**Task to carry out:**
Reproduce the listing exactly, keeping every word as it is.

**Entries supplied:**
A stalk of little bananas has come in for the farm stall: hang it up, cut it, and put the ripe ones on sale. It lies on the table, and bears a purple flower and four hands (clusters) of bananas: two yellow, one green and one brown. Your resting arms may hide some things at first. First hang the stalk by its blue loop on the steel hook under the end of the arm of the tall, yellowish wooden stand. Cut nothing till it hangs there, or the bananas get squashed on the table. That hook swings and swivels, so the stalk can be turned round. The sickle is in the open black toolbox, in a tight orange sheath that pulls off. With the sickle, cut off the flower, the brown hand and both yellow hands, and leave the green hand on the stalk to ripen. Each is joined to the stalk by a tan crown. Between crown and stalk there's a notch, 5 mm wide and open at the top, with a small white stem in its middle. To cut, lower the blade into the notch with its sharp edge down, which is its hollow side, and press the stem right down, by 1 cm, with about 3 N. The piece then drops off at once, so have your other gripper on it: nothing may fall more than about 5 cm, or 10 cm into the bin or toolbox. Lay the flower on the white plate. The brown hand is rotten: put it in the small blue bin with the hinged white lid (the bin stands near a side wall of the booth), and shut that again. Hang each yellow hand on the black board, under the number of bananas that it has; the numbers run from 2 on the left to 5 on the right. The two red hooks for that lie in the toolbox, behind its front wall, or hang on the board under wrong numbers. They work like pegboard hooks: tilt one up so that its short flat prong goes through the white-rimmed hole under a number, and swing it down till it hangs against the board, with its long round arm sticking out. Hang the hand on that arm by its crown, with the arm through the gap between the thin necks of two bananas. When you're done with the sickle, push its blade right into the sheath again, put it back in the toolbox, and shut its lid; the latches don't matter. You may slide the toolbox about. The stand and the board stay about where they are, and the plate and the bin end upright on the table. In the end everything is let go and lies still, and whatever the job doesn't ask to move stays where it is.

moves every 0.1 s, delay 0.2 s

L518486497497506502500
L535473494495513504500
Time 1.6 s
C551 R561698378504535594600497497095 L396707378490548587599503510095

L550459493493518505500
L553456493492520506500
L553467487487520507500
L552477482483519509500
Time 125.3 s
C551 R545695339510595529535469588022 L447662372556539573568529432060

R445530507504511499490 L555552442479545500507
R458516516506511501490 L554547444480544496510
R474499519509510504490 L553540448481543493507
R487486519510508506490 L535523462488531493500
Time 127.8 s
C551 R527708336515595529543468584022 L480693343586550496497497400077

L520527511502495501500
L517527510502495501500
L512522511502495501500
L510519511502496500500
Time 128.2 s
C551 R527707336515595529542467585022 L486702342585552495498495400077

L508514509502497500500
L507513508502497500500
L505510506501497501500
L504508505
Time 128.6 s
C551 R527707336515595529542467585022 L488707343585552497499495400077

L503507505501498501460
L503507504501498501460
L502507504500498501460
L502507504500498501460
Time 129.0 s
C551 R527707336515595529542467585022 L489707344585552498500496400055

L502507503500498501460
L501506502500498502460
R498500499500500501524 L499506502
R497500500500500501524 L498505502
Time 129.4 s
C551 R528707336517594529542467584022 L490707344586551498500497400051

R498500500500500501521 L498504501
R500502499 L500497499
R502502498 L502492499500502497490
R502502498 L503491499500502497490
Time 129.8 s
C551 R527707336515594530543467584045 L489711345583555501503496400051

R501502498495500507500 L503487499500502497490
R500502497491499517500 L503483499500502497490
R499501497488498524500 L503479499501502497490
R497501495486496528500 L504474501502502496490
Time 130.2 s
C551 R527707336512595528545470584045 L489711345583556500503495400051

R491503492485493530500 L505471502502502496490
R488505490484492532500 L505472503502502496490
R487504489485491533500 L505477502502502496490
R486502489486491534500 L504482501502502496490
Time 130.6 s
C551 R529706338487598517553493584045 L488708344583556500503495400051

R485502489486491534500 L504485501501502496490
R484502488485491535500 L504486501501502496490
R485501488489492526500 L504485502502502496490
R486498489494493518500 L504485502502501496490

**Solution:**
A stalk of little bananas has come in for the farm stall: hang it up, cut it, and put the ripe ones on sale. It lies on the table, and bears a purple flower and four hands (clusters) of bananas: two yellow, one green and one brown. Your resting arms may hide some things at first. First hang the stalk by its blue loop on the steel hook under the end of the arm of the tall, yellowish wooden stand. Cut nothing till it hangs there, or the bananas get squashed on the table. That hook swings and swivels, so the stalk can be turned round. The sickle is in the open black toolbox, in a tight orange sheath that pulls off. With the sickle, cut off the flower, the brown hand and both yellow hands, and leave the green hand on the stalk to ripen. Each is joined to the stalk by a tan crown. Between crown and stalk there's a notch, 5 mm wide and open at the top, with a small white stem in its middle. To cut, lower the blade into the notch with its sharp edge down, which is its hollow side, and press the stem right down, by 1 cm, with about 3 N. The piece then drops off at once, so have your other gripper on it: nothing may fall more than about 5 cm, or 10 cm into the bin or toolbox. Lay the flower on the white plate. The brown hand is rotten: put it in the small blue bin with the hinged white lid (the bin stands near a side wall of the booth), and shut that again. Hang each yellow hand on the black board, under the number of bananas that it has; the numbers run from 2 on the left to 5 on the right. The two red hooks for that lie in the toolbox, behind its front wall, or hang on the board under wrong numbers. They work like pegboard hooks: tilt one up so that its short flat prong goes through the white-rimmed hole under a number, and swing it down till it hangs against the board, with its long round arm sticking out. Hang the hand on that arm by its crown, with the arm through the gap between the thin necks of two bananas. When you're done with the sickle, push its blade right into the sheath again, put it back in the toolbox, and shut its lid; the latches don't matter. You may slide the toolbox about. The stand and the board stay about where they are, and the plate and the bin end upright on the table. In the end everything is let go and lies still, and whatever the job doesn't ask to move stays where it is.

moves every 0.1 s, delay 0.2 s

L518486497497506502500
L535473494495513504500
Time 1.6 s
C551 R561698378504535594600497497095 L396707378490548587599503510095

L550459493493518505500
L553456493492520506500
L553467487487520507500
L552477482483519509500
Time 125.3 s
C551 R545695339510595529535469588022 L447662372556539573568529432060

R445530507504511499490 L555552442479545500507
R458516516506511501490 L554547444480544496510
R474499519509510504490 L553540448481543493507
R487486519510508506490 L535523462488531493500
Time 127.8 s
C551 R527708336515595529543468584022 L480693343586550496497497400077

L520527511502495501500
L517527510502495501500
L512522511502495501500
L510519511502496500500
Time 128.2 s
C551 R527707336515595529542467585022 L486702342585552495498495400077

L508514509502497500500
L507513508502497500500
L505510506501497501500
L504508505
Time 128.6 s
C551 R527707336515595529542467585022 L488707343585552497499495400077

L503507505501498501460
L503507504501498501460
L502507504500498501460
L502507504500498501460
Time 129.0 s
C551 R527707336515595529542467585022 L489707344585552498500496400055

L502507503500498501460
L501506502500498502460
R498500499500500501524 L499506502
R497500500500500501524 L498505502
Time 129.4 s
C551 R528707336517594529542467584022 L490707344586551498500497400051

R498500500500500501521 L498504501
R500502499 L500497499
R502502498 L502492499500502497490
R502502498 L503491499500502497490
Time 129.8 s
C551 R527707336515594530543467584045 L489711345583555501503496400051

R501502498495500507500 L503487499500502497490
R500502497491499517500 L503483499500502497490
R499501497488498524500 L503479499501502497490
R497501495486496528500 L504474501502502496490
Time 130.2 s
C551 R527707336512595528545470584045 L489711345583556500503495400051

R491503492485493530500 L505471502502502496490
R488505490484492532500 L505472503502502496490
R487504489485491533500 L505477502502502496490
R486502489486491534500 L504482501502502496490
Time 130.6 s
C551 R529706338487598517553493584045 L488708344583556500503495400051

R485502489486491534500 L504485501501502496490
R484502488485491535500 L504486501501502496490
R485501488489492526500 L504485502502502496490
R486498489494493518500 L504485502502501496490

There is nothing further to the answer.